Limitations & Future Work¶
- The inference cost of generative RMs is higher than that of discriminative RMs with a single scalar output.
- Log-likelihood as a reward may not align perfectly with human preferences on certain tasks (e.g., creative writing).
- Domain bias in pre-training data may affect the generalization of the RM in specific specialized fields.
- Computational cost of large-scale pre-training.
Related Work & Insights¶
- Connection with DPO: DPO also uses likelihood ratio as an implicit reward; GRAM further generalizes this concept to foundation models.

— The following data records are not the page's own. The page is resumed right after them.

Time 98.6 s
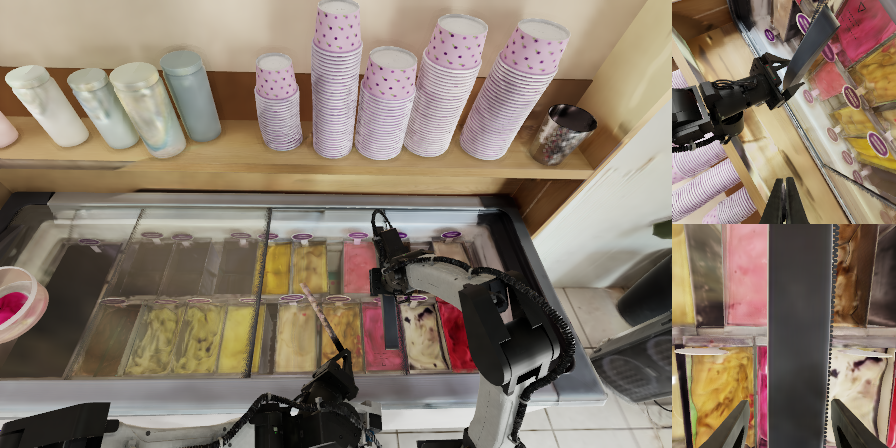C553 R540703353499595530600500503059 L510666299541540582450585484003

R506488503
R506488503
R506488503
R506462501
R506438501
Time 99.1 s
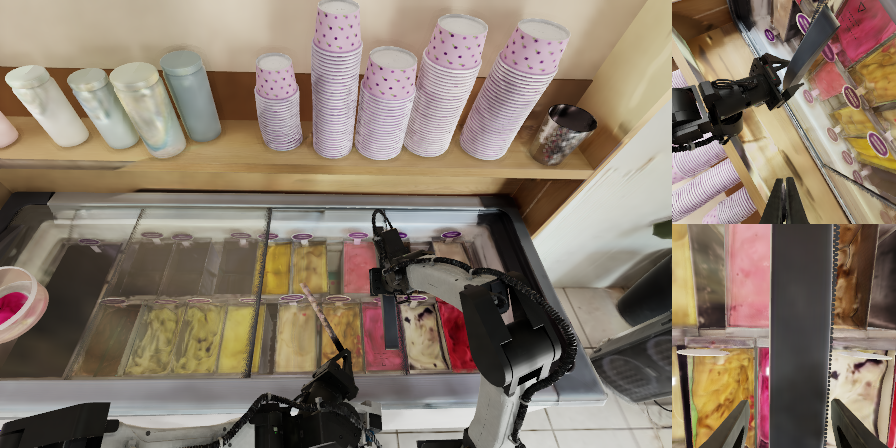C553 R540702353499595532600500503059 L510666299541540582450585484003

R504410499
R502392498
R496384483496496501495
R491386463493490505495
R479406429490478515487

- Comparison with GPT-4 as a judge: GRAM provides a parameterized, trainable alternative.
- Insight: The equivalence between generative and discriminative models can potentially be leveraged in more scenarios.
Rating¶
- Novelty: ⭐⭐⭐⭐ The concept of generative foundation RM and its theoretical connections are novel.
- Experimental Thoroughness: ⭐⭐⭐⭐ Comprehensive multi-task validation.
- Writing Quality: ⭐⭐⭐⭐ Good integration of theory and experiments.
- Value: ⭐⭐⭐⭐⭐ Provides a new paradigm for RM training with high practicality.